IchtheosaurusRex's avatar

The music on a CD is digitized as PCM data, and that data is organized into tracks, sectors, and frames. Info here. If you know anything about how disk drives for computers work, it’s pretty much the same thing. When you put the player on pause, the player’s microcontroller remembers the track, sector, and frame you were on when you hit the pause button. When you hit play again, the controller synchronizes the laser to the track, sector, and frame address in its memory and resumes play. It’s fast because the disk is still spinning and the laser arm is still in the same lateral position, so there is little latency due to the physical medium. @johnpowell, the error involved is actually no more than 1/75th of a second, which is the length of an audio frame in real time.

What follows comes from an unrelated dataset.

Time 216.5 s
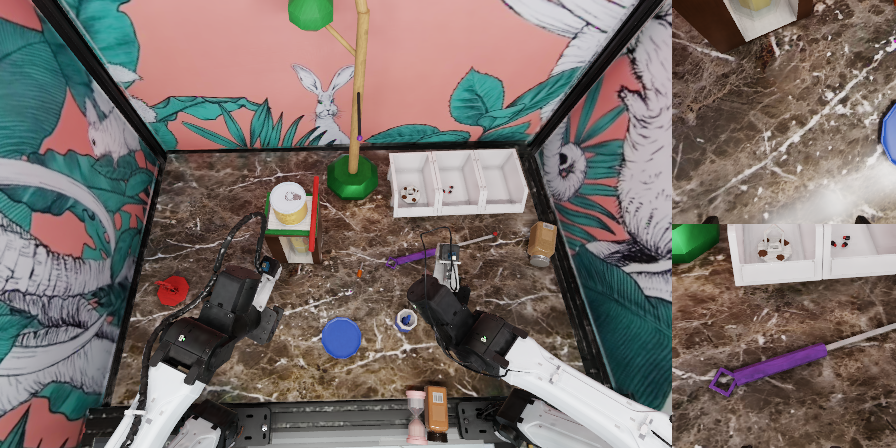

If the stereo in your car has a CD player, you’ve probably noticed that, when you turn it on, it will return to the same point in the program you were listening to when you last turned the radio off. It uses the same mechanism. The only difference between that and pause is, the disc has to spin up, and the laser has to move transversely to the correct physical location on the disc, so it takes a little longer to sync.

HungryGuy's avatar

Unlike a vinyl record, a CD is like a computer disk containing a collection of digital files. The CD player knows what file is currently loaded and where it is in that file when you pause the song.